But let's go into detail. $b \not \in [a,b)$ so $b \in [a,b)$. ANd for $b$ there is no $\epsilon > 0$ so that $(b-\epsilon,b+\epsilon) \subset [a,b)^c$.

Why not? Because there are infinitely many $y$ so that $\max(a, b-\epsilon) < y < b$ and these are all in $y \in [a,b)$ so $y \not \in [a,b)^c$.

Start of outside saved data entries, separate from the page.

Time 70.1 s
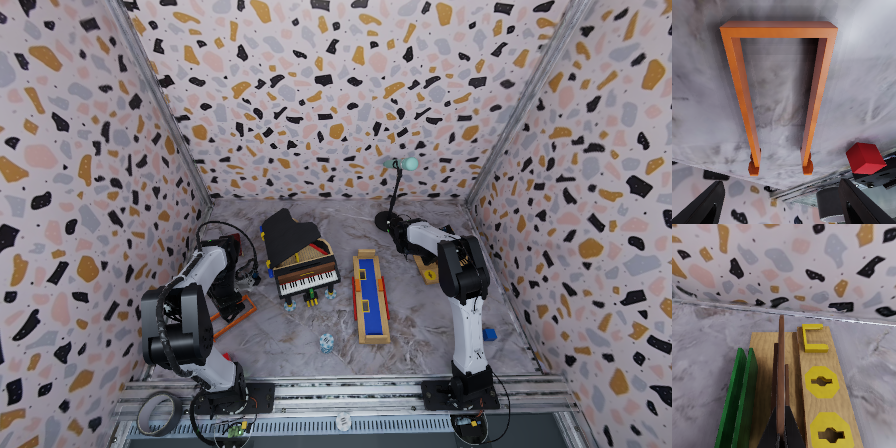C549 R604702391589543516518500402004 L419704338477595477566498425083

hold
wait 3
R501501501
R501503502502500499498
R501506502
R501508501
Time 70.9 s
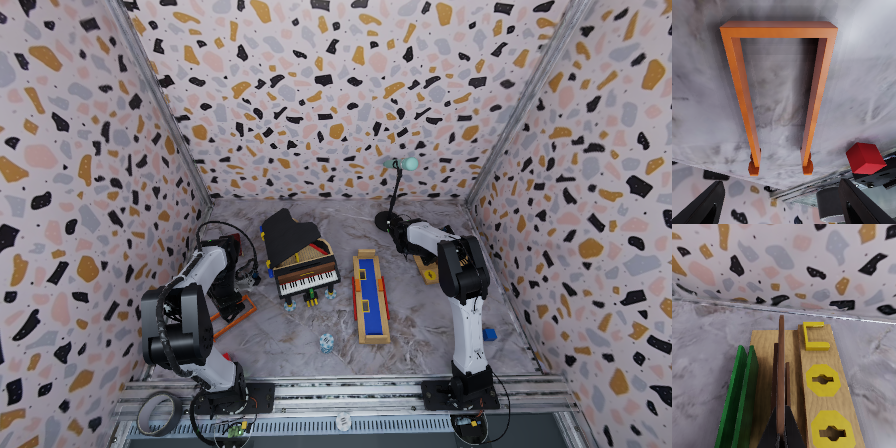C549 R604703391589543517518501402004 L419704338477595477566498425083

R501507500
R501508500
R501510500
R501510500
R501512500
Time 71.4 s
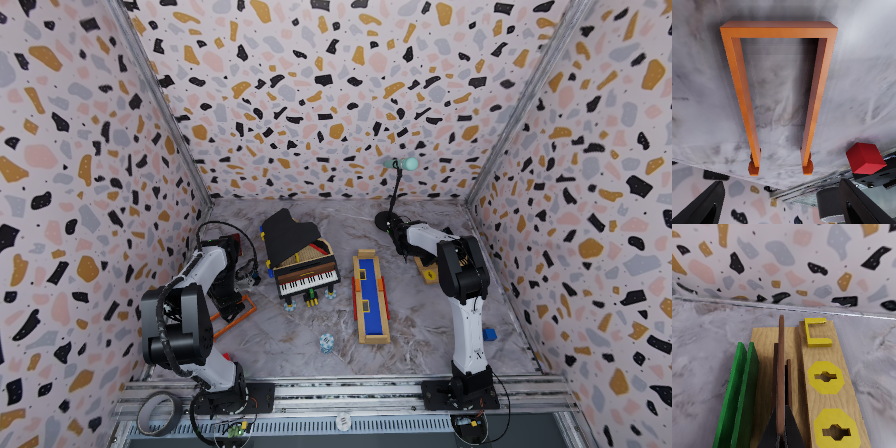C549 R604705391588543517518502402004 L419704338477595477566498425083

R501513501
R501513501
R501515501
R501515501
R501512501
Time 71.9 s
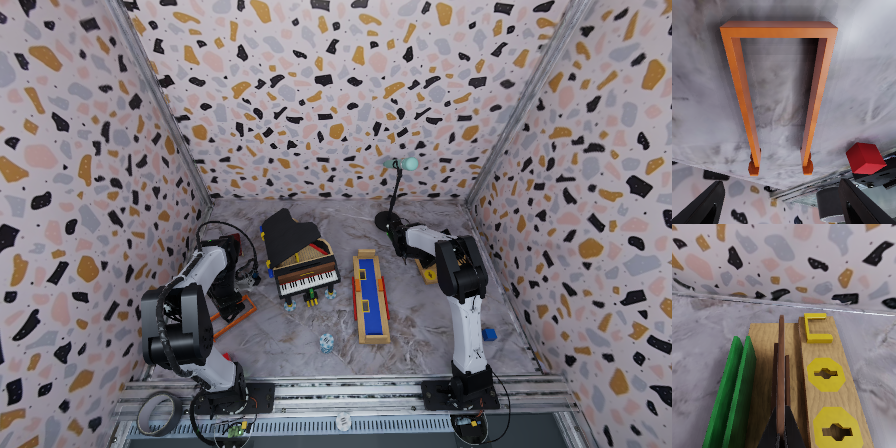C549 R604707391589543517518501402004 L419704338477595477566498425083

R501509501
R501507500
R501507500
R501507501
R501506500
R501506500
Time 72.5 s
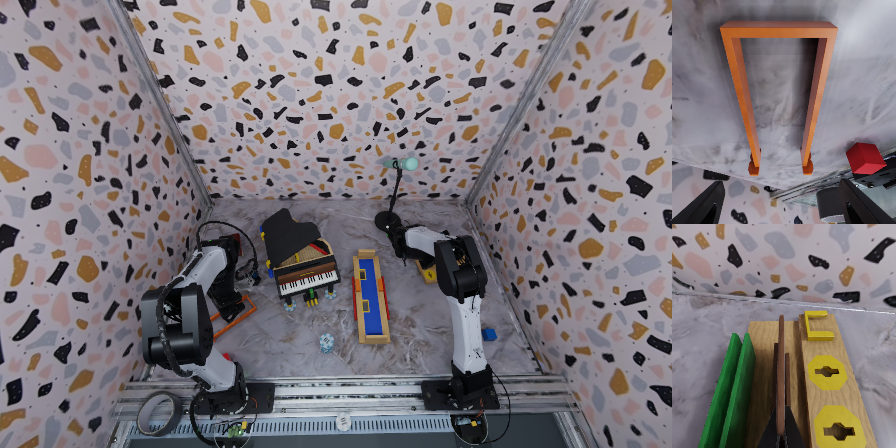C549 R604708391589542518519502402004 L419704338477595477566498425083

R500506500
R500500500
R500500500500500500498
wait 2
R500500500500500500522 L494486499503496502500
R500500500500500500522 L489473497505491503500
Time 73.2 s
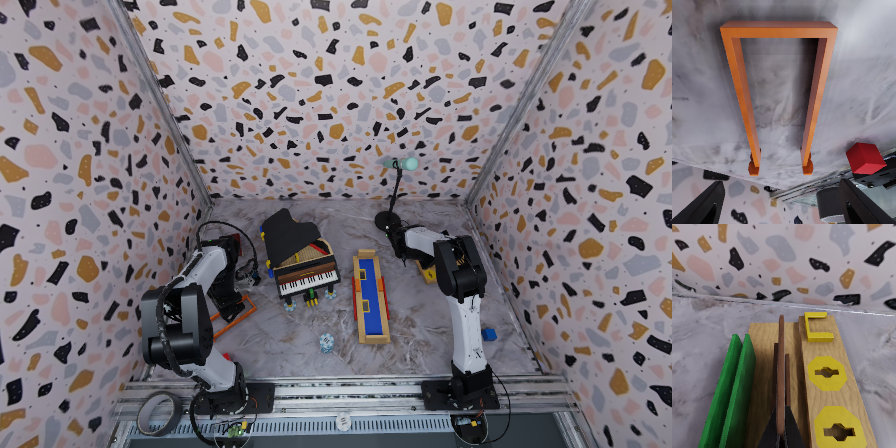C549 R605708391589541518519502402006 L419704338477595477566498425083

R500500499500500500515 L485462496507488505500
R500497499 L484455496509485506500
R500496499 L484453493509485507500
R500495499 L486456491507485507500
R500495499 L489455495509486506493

To not twist ourselfs into knots it is probably easier to put it this way:

If $[a,b)^c$ is open then there will be an $\epsilon > 0$ so that $(b-\epsilon, b+\epsilon)\subset [a,b)^c$. We might as well assume $0 < \epsilon < b-a$. [We can assume that because for any $\epsilon$ so that $(b-\epsilon, b+\epsilon ) \subset U$ then for any $0 < \epsilon_2 < \epsilon$ we'd have $(b-\epsilon_2,b+\epsilon_2) \subset (b-\epsilon, b+\epsilon ) \subset U$ ans we can always find an $0 < \epsilon_2 < b-a$]

Then let $a < b - \frac \epsilon 2 < b$ so $b-\frac \epsilon 2 \in [a,b)$ and $b-\frac \epsilon 2\not \in [a,b)^c$. But $b-\frac \epsilon 2 \in (b-\epsilon, b+\epsilon)$ so $(b-\epsilon, b+\epsilon)\not \subset [a,b)^c$. So $[a,b)$ is not closed.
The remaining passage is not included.